Function overloading by function pointer

Question

there is a question about overloading functions. Look at this code:

#include<iostream>

void fv(int){}
void fc(const int){}
void fvr(int&){}
void fcr(const int&){}

void fm(void(*fun)(const int))
{
    std::cout << "Constant called" << std::endl;
}

//void fm(void(*fun)(int))
//{
//  std::cout << "non Constant called" << std::endl;
//}

void fm(void(*fun)(const int&))
{
    std::cout << "Constant ref called" << std::endl;
}

void fm(void(*fun)(int&))
{
    std::cout << "non Constant ref called" << std::endl;
}

int main()
{
    fm(&fc);
    fm(&fv);
    fm(&fvr);
    fm(&fcr);
    return 0;
}

if you uncomment void fm(void(*fun)(int)) function you find that compiler can't statically overload function by pointer on function that accept parameter by value and pointer on function that accept const value. Also, if you uncomment void(*fun)(const int) and comment void(*fun)(const int) then all compiles sucessfully. But, if we using references it compiles OK. Don't get why, could you explain me please? Does this mean that pointers to function that accept parameter by value and by const value is same types?

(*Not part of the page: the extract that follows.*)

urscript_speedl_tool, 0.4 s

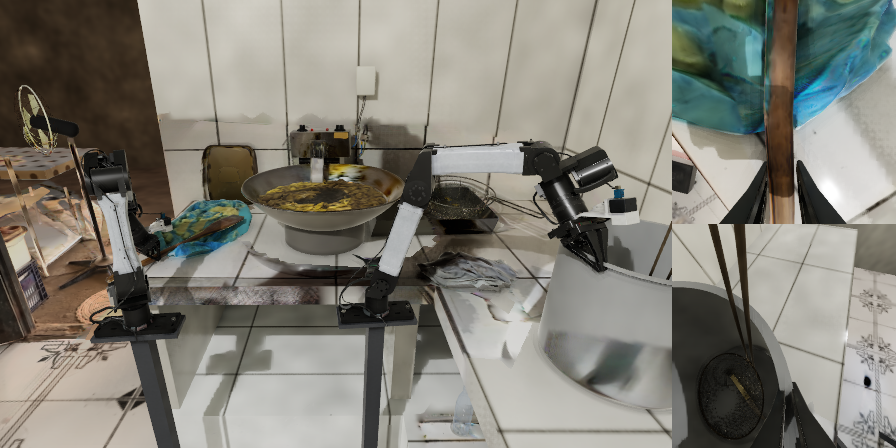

UPD: Top-level const doesn't influence a function signature There is a good explanation why top-level const should be removed.

Answer 1

Yes, top-level const will be just dropped. Error from gcc

redefinition of ‘void fm(void (*)(int))’

As you can see const is dropped.

Quote from N3376 8.3.5/5

After producing the list of parameter types, any top-level cv-qualifiers modifying a parameter type are deleted when forming the function type.

Answer 2

Yes you cannot overload functions based on the const ness of a non pointer / non-reference argument, see: Functions with const arguments and Overloading

Which in turn implies that pointers to function that accept parameter by value and const value are same type.